A Life At Stake appears in an aspect ratio of approximately 1.37:1 on this Blu-ray Disc. Though the film came with some appealing elements, various problems occurred along the way.
Sharpness usually worked well. Only a little softness crept into the presentation, so it usually looked pretty accurate.
No issues with jagged edges or moiré effects occurred, and I saw no edge haloes. Grain seemed natural, so I didn’t suspect concerns with noise reduction.
Blacks appeared deep and dense, while shadows looked smooth. The image gave off a nice silvery sheen to match the black and white photography.
Stake lost points due to a mix of odd anomalies. Print flaws weren’t a major problem, as I noticed only occasional small marks.
However, the movie suffered from a weird pulsing/warping that occurred through much of the flick. This remained mild enough that it didn’t become a huge distraction, but it added a strange impression to the proceedings.
Also, footage sometimes seemed to go missing. The movie started abruptly and seemed to cut off the score mid-note.

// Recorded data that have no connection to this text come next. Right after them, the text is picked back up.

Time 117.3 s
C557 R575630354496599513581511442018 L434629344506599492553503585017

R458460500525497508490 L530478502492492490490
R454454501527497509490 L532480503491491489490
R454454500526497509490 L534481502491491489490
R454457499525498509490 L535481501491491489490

In addition, I saw a frame jump at 9:50, and the score cuts out suddenly at 22:10, a skip that left the impression a shot went absent. A lot of the film offered nice visuals, but these strange issues prompted me to give it a “C”.

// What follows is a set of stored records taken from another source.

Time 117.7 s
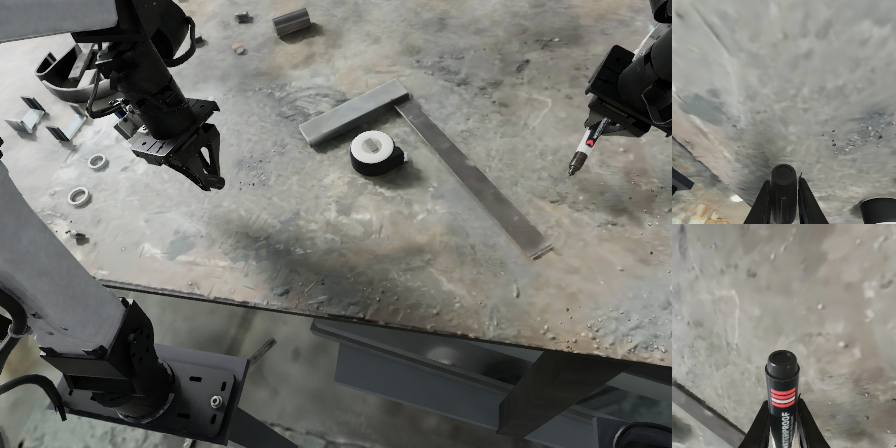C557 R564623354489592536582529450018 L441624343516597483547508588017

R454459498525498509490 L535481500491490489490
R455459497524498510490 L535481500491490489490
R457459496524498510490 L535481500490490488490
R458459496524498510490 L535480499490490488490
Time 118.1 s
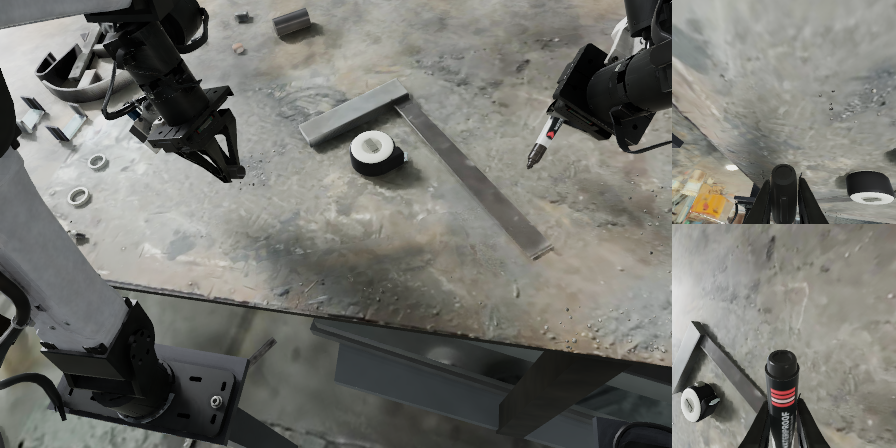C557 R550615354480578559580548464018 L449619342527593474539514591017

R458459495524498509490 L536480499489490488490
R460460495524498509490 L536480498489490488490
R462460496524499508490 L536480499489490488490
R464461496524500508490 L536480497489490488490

The movie’s DTS-HD MA monaural soundtrack also came with flaws and inconsistencies. Dialogue remained intelligible, though the lines could be metallic and sibilant at times.
Music sounded somewhat screechy, though it could also appear a little dull on occasions. Effects failed to bring much oomph, but they seemed reasonably accurate given the movie’s vintage.

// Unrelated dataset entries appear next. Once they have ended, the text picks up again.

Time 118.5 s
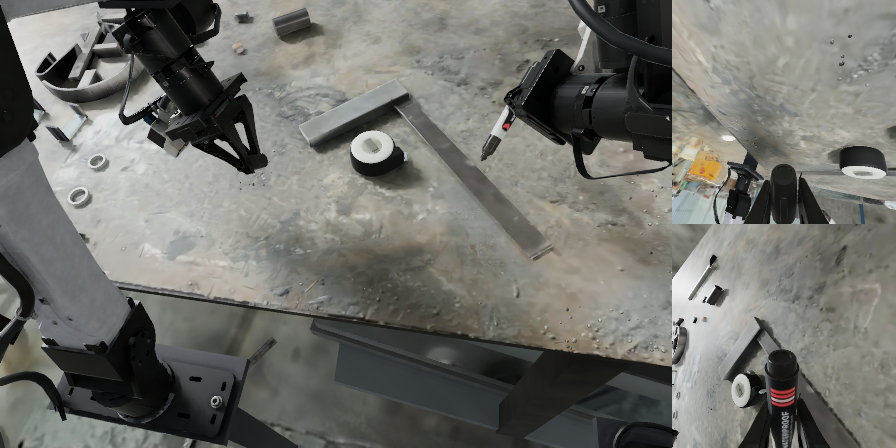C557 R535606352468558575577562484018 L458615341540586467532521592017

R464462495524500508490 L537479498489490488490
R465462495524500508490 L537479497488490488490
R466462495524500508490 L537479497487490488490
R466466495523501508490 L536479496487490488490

Background noise didn’t become a persistent factor, but I heard occasional pops. Even for its era, this felt like a subpar soundtrack.
A few extras appear, and we find an audio commentary from film scholar Jason A. Ney. He offers a running, screen-specific look at story/characters and noir domains, cast and crew, some production notes and other reflections on film in this one's era.
If you want a lot of specifics about Stake itself, you won't get a ton of insights from Ney. Perhaps because Stake exists as such an obscure "forgotten" film, he doesn't tell us a whole lot about the shoot itself.
Nonetheless, Ney makes this an engaging track, as he gives us good thoughts about the film in other ways, with an emphasis on genre areas and other information. We get a pretty likable chat.
Hollywood Hitch-Hikers runs 10 minutes, 59 seconds and offers remarks from author/film historian C. Courtney Joyner. He covers the production company behind Stake, with an emphasis on producer Ida Lupino. It becomes an interesting piece.
Finally, the package includes a booklet with photos and an essay from Ney. It provides a nice bonus.
As film noirs go, A Life At Stake seems neither outstanding nor terrible. Wholly mediocre, it creates a watchable 76-minute thriller and not much more. The Blu-ray brings erratic picture and audio along with a few supplements. Even with an ill-cast Angela Lansbury, this doesn’t turn into an especially engaging experience.